彼の中では、重要な要素らしい。だが、「地球を頂きに」と言われれば、征服だと思われても仕方がないのではなかろうか。


「アタシには違いがわからないんだけどさー、このままだとめっちゃ時間かかりそーじゃね?早く終わらせようよ。大して科学力も無さそうだし、対抗手段ないっしょ。」


ジャネットは、ダルそうに出力控えめのビームを撃ち続け、ゆっくりと進む。あえて人のいないところに。

信号機や看板、建物の屋上部分辺りを主に狙い、まるで破壊をしまくっているように見せつける。そんな演出のようだった。


「おっ。アニキ、何か来るみたぁい。」


そう、アルティランダーだ。

疾風となった総司が、ガッツたち宇宙マシンに迫る。


「止まれ!そこのマシン。ほぅ、こんな片田舎の駄星にしてはいい機体じゃないか。まさかとは思うが、お前がニポンの偉い人かァ?!」


ガッツが嬉々として叫ぶ。

そこには、自分たちの科学力、そして自分自身の能力に対する絶対の自信が込められていた。

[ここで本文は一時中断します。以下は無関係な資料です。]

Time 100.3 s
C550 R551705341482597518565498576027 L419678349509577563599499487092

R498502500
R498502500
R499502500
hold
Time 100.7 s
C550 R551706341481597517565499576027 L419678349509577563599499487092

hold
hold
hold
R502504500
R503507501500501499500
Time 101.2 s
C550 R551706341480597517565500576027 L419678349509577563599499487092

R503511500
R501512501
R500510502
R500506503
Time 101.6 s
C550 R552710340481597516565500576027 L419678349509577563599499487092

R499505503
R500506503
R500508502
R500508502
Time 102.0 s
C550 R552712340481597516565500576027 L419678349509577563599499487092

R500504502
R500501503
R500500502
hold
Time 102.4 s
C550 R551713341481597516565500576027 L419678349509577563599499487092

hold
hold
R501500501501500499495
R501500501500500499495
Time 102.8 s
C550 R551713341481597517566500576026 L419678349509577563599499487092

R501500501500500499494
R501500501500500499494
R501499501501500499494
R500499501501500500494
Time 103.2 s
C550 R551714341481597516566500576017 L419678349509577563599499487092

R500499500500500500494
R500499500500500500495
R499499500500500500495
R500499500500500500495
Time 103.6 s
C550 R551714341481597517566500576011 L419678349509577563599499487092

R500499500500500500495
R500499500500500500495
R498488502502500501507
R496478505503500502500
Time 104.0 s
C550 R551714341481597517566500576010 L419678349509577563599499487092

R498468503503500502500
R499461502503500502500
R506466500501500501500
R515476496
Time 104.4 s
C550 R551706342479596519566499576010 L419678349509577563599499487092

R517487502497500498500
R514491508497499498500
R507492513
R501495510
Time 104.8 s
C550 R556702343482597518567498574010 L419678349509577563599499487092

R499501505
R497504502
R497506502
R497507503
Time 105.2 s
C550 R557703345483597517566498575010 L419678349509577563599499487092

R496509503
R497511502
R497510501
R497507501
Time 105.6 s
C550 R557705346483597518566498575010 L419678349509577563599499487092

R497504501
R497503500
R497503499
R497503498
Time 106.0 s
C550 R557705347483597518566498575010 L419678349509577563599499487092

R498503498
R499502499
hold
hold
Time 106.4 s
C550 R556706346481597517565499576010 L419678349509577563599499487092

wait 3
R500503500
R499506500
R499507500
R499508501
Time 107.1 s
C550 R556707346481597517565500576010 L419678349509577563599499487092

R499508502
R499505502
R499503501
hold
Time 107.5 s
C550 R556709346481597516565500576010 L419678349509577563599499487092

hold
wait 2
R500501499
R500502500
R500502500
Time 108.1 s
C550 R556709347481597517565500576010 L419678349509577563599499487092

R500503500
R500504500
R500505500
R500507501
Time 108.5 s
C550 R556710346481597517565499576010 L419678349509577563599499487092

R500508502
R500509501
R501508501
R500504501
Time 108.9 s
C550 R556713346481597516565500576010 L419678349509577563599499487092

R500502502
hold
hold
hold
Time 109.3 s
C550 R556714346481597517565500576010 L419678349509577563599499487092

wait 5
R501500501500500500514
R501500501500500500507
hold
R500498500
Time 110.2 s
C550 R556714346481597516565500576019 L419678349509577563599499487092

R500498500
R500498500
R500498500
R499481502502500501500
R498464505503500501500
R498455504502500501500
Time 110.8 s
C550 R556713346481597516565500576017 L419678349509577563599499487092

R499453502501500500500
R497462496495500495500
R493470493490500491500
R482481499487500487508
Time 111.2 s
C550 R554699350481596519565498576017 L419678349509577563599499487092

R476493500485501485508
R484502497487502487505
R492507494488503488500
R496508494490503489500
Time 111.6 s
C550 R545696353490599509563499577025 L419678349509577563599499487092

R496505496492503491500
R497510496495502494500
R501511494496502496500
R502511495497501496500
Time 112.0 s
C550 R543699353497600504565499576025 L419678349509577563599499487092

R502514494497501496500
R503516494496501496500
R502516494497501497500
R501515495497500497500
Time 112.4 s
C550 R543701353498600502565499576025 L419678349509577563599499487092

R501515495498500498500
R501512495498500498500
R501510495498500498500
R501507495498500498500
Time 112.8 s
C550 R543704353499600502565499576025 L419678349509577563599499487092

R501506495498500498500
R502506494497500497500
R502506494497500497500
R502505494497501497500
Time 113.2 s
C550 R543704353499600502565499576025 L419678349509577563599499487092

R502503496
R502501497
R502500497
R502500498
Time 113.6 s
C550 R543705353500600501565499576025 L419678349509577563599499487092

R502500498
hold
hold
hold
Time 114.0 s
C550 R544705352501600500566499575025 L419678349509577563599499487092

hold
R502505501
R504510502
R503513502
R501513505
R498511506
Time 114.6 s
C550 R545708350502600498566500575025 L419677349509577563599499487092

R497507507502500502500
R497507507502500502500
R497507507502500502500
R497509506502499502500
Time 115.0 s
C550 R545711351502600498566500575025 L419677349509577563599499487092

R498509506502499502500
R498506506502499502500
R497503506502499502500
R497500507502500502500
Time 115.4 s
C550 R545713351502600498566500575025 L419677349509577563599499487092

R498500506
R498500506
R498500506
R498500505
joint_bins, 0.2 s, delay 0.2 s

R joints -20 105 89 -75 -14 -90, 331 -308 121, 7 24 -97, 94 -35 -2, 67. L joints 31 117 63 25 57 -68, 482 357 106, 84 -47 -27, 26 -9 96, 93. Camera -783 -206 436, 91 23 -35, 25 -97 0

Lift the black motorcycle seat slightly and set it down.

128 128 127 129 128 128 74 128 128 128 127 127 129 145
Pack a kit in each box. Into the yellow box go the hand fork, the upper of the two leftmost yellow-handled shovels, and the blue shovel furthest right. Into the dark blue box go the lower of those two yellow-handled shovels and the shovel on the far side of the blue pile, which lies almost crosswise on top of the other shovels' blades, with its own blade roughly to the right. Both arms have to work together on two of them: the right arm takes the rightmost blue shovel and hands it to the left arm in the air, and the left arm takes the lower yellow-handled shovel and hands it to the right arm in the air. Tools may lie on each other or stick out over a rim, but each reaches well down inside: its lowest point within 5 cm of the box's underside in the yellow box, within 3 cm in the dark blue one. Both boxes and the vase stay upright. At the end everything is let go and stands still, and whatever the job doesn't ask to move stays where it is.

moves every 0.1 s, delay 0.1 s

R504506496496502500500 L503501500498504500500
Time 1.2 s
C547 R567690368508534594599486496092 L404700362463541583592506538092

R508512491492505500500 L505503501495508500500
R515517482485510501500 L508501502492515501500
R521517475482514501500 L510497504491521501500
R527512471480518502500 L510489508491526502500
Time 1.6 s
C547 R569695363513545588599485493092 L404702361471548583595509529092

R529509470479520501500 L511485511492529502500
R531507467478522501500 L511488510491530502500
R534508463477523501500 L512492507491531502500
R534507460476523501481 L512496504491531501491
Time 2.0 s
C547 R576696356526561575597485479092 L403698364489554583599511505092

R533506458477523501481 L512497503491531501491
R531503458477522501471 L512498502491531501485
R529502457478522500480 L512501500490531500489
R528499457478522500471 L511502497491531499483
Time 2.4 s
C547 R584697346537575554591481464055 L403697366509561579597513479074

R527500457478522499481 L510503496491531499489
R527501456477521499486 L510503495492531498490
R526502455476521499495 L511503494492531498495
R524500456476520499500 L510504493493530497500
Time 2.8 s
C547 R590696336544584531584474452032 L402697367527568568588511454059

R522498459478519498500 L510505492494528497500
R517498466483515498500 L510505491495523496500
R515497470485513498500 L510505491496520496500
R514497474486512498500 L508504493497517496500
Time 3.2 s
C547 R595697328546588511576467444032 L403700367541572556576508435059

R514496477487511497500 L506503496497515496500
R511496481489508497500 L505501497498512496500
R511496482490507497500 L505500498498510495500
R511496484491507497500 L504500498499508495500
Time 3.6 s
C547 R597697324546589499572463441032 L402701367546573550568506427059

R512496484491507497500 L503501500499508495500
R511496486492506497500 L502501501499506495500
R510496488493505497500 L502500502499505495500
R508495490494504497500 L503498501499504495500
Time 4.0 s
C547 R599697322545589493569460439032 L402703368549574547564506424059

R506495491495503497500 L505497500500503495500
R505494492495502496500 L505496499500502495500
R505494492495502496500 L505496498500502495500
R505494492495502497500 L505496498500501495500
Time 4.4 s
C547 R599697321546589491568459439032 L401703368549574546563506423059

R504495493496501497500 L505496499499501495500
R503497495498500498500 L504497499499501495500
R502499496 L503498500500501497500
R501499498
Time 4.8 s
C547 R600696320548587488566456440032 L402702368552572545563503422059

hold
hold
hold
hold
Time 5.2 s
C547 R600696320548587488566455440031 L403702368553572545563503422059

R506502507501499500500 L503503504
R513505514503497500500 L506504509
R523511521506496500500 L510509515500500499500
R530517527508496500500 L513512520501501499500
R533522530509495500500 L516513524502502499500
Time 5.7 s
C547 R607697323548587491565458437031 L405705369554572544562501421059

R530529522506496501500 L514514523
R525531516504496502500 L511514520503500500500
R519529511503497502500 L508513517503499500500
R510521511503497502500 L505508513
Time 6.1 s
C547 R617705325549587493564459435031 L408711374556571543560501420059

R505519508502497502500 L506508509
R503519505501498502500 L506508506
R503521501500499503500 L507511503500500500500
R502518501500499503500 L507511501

「うわぁ、日本語喋ってる!・・・あー、マイクテスマイクテス。・・・俺は偉い人じゃねぇ!だが!アお前らの地球侵略をォ!止めに来たァ、モンだァー!」


ケレン味溢れるテイストで、宇宙人相手に退く姿勢を見せない総司。完全にテンションが振り切れていた。

繰り返すが、宇宙船にスゴい翻訳機能が搭載されているのだ。


「おっと、正義の味方さんだったかな?どこの星にもいるのなぁ、お前みたいなバカ。・・・お呼びじゃない、引っ込んでろ!

で!俺様たちの目的は、侵略ではない!」


ガッツはナメきった態度で総司を一笑し、アルティランダーの前方に威嚇射撃を見舞った。


「あっ、ぶねぇ!クソッ、こんなので傷つけられてたまるか!何だよ、イキリ宇宙人め!」


バックして華麗にかわした総司は、ガッツに怒りを露わにする。


「面白そうなのが出てきたけど、そんな変な車でアタシたちをどうしようっての?キャア、こわ~い。」


ジャネット操るバンキッシュからも、控えめビームが何発か、総司に送られる。しかし総司はそれらを、巧みな操縦技術で全て回避するのであった。


「なんっだよ、礼儀のなってねぇ宇宙人どもだな!鉄矢の方がよっぽど出来たやつだぜ。」


総司が苛立つと同時に、


「そりゃ僕は、何てったって挨拶のプロだからね!」


コックピット左側のモニターに、鉄矢の顔が映し出された。


「うおっ、ビックリした!おおっ?もしかして、こっちの状況見えてるのか?!」


「おう、内部と外部のカメラで全部な!」


士郎の大きな顔も、画面狭しと映し出された。


「総司さん、無理はしないでね。こうなったら、好きなようにとことんやって!建物は壊しちゃダメよ?!」


百合子が、心配そうに微笑んで、親指を立てている。


「わかった、ありがとう百合ちゃん!変形だ!」


「行ったれ行ったれ!」


「頑張れ兄ちゃん!」


「夕ご飯作って待ってるから!」


コックピットが途端に騒がしくなるとともに、総司が叫ぶ。


「GO!アルティランダー・アタックモォォォード!!!」


やはりわずか数秒で、車両形態から人型に変形を成したアルティランダー。そして完了と同時に、バンキッシュに飛び掛かる。


「こンのヤロォー!!」


地球の拳が、宇宙人のボディーに、鈍い金属音と共に直撃する。